The numbers are cold, but the reality is scorching. This is because the sum of the conditions narrated with the number of people subjected to them, in this amalgamation of violations, gives birth to the true chimera in the perspective of any recovery of the detainees.
In action ADPF 347, which aims at the declaration of the “Unconstitutional State of Affairs” (ECI)[vii], the applicant argues that mass incarceration and the conditions of prisons in Brazil not only do not generate the alleged security they promise, but also, and on the contrary, aggravate the rates of crime and social violence for society as a whole.
The action brought as a novelty, however, the insurgency not against a clearly identified norm, or against an act of one of the Powers specifically, but explained, in the words of the initial petition, what the Brazilian State lacks, in its various powers and federative instances , “the slightest political will to transpose from paper to reality the constitutional promise of guaranteeing the human dignity of the prisoner”[viii]. In this way, he defended that the scenario would challenge the intervention of the Brazilian constitutional jurisdiction in the problem, not only in the control of constitutionality, but in the guarantee that the dignity of vulnerable groups would be protected.
Since the incarcerated are an unpopular group in the eyes of public opinion, there is a clear disincentive for the political system and state bureaucracy to defend their rights. Not only do they not vote, so they are unable to elect representatives to guide their interests, but it is also clear that the voluntary association of any politician with the prisoners' claims can represent a loss of political capital to the popular representative, which would justify, on the one hand, , the inertia of public representatives, fearful of losing elections, but on the other hand the countermajoritarian action of the STF.
For this reason, the applicant requested that the “Unconstitutional State of Affairs” be declared, referring to the situation of the Brazilian prison system and the effects on prisoners.
The Unconstitutional State of Affairs is characterized as a constitutional judicial technique, used by the Constitutional Judiciary of a country, whose main objective is to break the inertia of the other powers of the Republic, in a scenario in which (i) there is a massive violation of fundamental rights and prerogatives of a group, (ii) continued omission by public authorities, which generates and aggravates these omissions, and that (iii) the solution depends on a coordinated action between the powers.
The massive and generalized violation of indiscriminate fundamental rights must affect a large indeterminable group of people in a systematic way.

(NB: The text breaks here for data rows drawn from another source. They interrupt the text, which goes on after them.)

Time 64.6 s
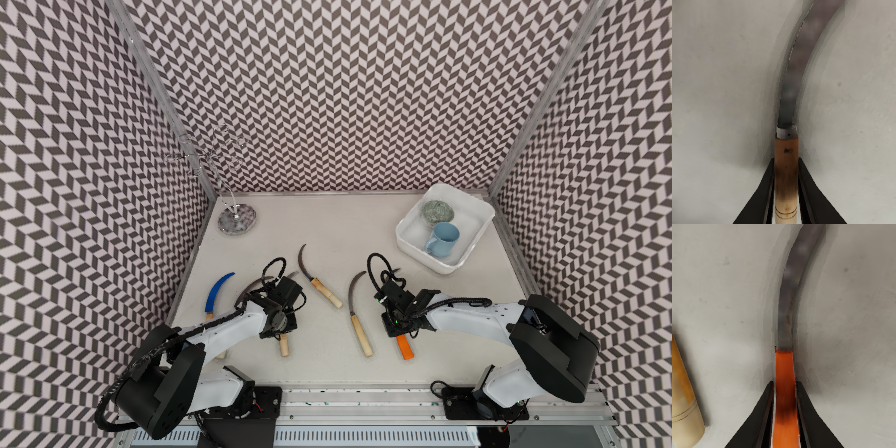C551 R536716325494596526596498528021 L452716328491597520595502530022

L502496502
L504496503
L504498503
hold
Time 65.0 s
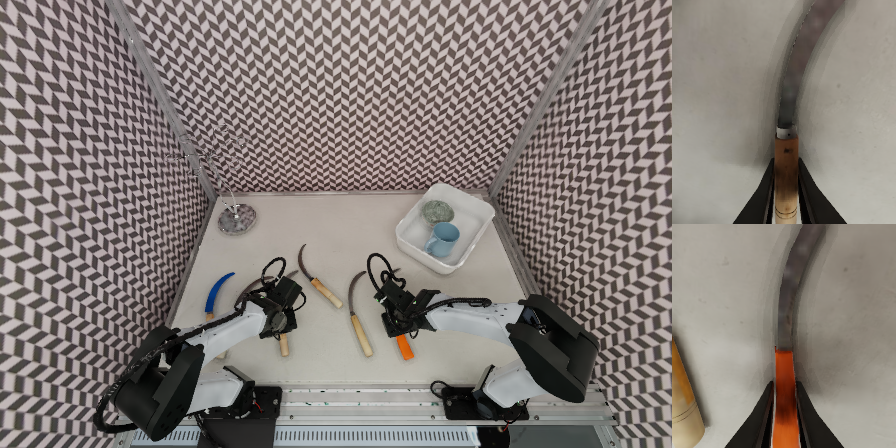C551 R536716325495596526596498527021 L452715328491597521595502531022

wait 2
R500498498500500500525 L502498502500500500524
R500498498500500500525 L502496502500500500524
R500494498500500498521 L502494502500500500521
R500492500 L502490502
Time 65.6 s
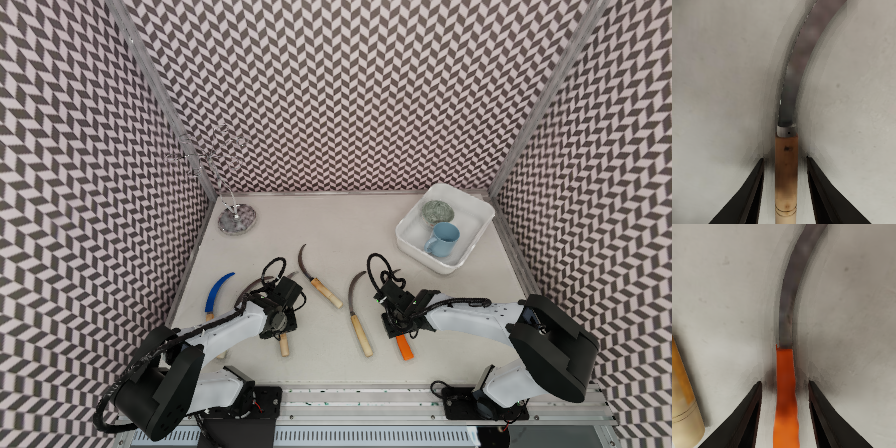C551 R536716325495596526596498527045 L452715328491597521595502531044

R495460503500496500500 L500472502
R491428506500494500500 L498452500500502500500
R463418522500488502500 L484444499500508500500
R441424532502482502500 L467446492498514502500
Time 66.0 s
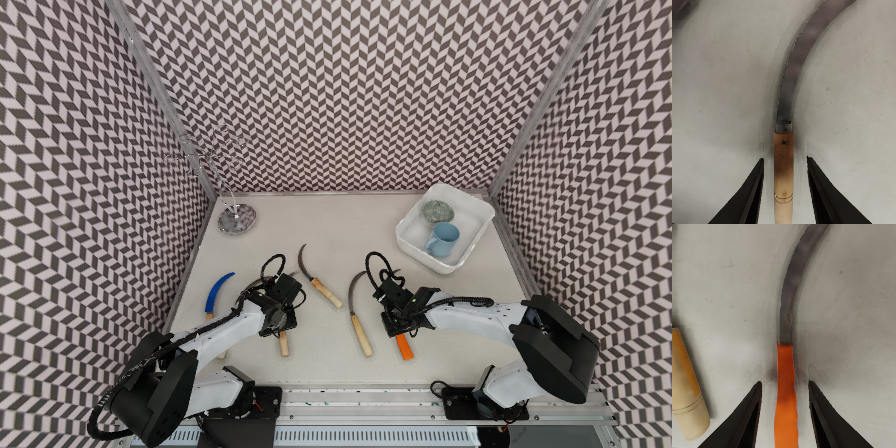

Moreover, it is not mandatory, but this determination effervesces when the group of people does not have effective or adequate political representation in representative bodies, becoming invisible to the State.
The omission of public authorities must be attributable to more than one entity, which configures a “structural failure”. In the words of LAGER AND BUGGER, it is not the inertia of a single authority or institution, but rather the deficient functioning of the State as a whole. It is also important to highlight that the omission mentioned here is related to yet another factor: the lack of discussion of the problem. That is, there is no political will to solve the problem, which is different from mismanagement in public dealings.[ix].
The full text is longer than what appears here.